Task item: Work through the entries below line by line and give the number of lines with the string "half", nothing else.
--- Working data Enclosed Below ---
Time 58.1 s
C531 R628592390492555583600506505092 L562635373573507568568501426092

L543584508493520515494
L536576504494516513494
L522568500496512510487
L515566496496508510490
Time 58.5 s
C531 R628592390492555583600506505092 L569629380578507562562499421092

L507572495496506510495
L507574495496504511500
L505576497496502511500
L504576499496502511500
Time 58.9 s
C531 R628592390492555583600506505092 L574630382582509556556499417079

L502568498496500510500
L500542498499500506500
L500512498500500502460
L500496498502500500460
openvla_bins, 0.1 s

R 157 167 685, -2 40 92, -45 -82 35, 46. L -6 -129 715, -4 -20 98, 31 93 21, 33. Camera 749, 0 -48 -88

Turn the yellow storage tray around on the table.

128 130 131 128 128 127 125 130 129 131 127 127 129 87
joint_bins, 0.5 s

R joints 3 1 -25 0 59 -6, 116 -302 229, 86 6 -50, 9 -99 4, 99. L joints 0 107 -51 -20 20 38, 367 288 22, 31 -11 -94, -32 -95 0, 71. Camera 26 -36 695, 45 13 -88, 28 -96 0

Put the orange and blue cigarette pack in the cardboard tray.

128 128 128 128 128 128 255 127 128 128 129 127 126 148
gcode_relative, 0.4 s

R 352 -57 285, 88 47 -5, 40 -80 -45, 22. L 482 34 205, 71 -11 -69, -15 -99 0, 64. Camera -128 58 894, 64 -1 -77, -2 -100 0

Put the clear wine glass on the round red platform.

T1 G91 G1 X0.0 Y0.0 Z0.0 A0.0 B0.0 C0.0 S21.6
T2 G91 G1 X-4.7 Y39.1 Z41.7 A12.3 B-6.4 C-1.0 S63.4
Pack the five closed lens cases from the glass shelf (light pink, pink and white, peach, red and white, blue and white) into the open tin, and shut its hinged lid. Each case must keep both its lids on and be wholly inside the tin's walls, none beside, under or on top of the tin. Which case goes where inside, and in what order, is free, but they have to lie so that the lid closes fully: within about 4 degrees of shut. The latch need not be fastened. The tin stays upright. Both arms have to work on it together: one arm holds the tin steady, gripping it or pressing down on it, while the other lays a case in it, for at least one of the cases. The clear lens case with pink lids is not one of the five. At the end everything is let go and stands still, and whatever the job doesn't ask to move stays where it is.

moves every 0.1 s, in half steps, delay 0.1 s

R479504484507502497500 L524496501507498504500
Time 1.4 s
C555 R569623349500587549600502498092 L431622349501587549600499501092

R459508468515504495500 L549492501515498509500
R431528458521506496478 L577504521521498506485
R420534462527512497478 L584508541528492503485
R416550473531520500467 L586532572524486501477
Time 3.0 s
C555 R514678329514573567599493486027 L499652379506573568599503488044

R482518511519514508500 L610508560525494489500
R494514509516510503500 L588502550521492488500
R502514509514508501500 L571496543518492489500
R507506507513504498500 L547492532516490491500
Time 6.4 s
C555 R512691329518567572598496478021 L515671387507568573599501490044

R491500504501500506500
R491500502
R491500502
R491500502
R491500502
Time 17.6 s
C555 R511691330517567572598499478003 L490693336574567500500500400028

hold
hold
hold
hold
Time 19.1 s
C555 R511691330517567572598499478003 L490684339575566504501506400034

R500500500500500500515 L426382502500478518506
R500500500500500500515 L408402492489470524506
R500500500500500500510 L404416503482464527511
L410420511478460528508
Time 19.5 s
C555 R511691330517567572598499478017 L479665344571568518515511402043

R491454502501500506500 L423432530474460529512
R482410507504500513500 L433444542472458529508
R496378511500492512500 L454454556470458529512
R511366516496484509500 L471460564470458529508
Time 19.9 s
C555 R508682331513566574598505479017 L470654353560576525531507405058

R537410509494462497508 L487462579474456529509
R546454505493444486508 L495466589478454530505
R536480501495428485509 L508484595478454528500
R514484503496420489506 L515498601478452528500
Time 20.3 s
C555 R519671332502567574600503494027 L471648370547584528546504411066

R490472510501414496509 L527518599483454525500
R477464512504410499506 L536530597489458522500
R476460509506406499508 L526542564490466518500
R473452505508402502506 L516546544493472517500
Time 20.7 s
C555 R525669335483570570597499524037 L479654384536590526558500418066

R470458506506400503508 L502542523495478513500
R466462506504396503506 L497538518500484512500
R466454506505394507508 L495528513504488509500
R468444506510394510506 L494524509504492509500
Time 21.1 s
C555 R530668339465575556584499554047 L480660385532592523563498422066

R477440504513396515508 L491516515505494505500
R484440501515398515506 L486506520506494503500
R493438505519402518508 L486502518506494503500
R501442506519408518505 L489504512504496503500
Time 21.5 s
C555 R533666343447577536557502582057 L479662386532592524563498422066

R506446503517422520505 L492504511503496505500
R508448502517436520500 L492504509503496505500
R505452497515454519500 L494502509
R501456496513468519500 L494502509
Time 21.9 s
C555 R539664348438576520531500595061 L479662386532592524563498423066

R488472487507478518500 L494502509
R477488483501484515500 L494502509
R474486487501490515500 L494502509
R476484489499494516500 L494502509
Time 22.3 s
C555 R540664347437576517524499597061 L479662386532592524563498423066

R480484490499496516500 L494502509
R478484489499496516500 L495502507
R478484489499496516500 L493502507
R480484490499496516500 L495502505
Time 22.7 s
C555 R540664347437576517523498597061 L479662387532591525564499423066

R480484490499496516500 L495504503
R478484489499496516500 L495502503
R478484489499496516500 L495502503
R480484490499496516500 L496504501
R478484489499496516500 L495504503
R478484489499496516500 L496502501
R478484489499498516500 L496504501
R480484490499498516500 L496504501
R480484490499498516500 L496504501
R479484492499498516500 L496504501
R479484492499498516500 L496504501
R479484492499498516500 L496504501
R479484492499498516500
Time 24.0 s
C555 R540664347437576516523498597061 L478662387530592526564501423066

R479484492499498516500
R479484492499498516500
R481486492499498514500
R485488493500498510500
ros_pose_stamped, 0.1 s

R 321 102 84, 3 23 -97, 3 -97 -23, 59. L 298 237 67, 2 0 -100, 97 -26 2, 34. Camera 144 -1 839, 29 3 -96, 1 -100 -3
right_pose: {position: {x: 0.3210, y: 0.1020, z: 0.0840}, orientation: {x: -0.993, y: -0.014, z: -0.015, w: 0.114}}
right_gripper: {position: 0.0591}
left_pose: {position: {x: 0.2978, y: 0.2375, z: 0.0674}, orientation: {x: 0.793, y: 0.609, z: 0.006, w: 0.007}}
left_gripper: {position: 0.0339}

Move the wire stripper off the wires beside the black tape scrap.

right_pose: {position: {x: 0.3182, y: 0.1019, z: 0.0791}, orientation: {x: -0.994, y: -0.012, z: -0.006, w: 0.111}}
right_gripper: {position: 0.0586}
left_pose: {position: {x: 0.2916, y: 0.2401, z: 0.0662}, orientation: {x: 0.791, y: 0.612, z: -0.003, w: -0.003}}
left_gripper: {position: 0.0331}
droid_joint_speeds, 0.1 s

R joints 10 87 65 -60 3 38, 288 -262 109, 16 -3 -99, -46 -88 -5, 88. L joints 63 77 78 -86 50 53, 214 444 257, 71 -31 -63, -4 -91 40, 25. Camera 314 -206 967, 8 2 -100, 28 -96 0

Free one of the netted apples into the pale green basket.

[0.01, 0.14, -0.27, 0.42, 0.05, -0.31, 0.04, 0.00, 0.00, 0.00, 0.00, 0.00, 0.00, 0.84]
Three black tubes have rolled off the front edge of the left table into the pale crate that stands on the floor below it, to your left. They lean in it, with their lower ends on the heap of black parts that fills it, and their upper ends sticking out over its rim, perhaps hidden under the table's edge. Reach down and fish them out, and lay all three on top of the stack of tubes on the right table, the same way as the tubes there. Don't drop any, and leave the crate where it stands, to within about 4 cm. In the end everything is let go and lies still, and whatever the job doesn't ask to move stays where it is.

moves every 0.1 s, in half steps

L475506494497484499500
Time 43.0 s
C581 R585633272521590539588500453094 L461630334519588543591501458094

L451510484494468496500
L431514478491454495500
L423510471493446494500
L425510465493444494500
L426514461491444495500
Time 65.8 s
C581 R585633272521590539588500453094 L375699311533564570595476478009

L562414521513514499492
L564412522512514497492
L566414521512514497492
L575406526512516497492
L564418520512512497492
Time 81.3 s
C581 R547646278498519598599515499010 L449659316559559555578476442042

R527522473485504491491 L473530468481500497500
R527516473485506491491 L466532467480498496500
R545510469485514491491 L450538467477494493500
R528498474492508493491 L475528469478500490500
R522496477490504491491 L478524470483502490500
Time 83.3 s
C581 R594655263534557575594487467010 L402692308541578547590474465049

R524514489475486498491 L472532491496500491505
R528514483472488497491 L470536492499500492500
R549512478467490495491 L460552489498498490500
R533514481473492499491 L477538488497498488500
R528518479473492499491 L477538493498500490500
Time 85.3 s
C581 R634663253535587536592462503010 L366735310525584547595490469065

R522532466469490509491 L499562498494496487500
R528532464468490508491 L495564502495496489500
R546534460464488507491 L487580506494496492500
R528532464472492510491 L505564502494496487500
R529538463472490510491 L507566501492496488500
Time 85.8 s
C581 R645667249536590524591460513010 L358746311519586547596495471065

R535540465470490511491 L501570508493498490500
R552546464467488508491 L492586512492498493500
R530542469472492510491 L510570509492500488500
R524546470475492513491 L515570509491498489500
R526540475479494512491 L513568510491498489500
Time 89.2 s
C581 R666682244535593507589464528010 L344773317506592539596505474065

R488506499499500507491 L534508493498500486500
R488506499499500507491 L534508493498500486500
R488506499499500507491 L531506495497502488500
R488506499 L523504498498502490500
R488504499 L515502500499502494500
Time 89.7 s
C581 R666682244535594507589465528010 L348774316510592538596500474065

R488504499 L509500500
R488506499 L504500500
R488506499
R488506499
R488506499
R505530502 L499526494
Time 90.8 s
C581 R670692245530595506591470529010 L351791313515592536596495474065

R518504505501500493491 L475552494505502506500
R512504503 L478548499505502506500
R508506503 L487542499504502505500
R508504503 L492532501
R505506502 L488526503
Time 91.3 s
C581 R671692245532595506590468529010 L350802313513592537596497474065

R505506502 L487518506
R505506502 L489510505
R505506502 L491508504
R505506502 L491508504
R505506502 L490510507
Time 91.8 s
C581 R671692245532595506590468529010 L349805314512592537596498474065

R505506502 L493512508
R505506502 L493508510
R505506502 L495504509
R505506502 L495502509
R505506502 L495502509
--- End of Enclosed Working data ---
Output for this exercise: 2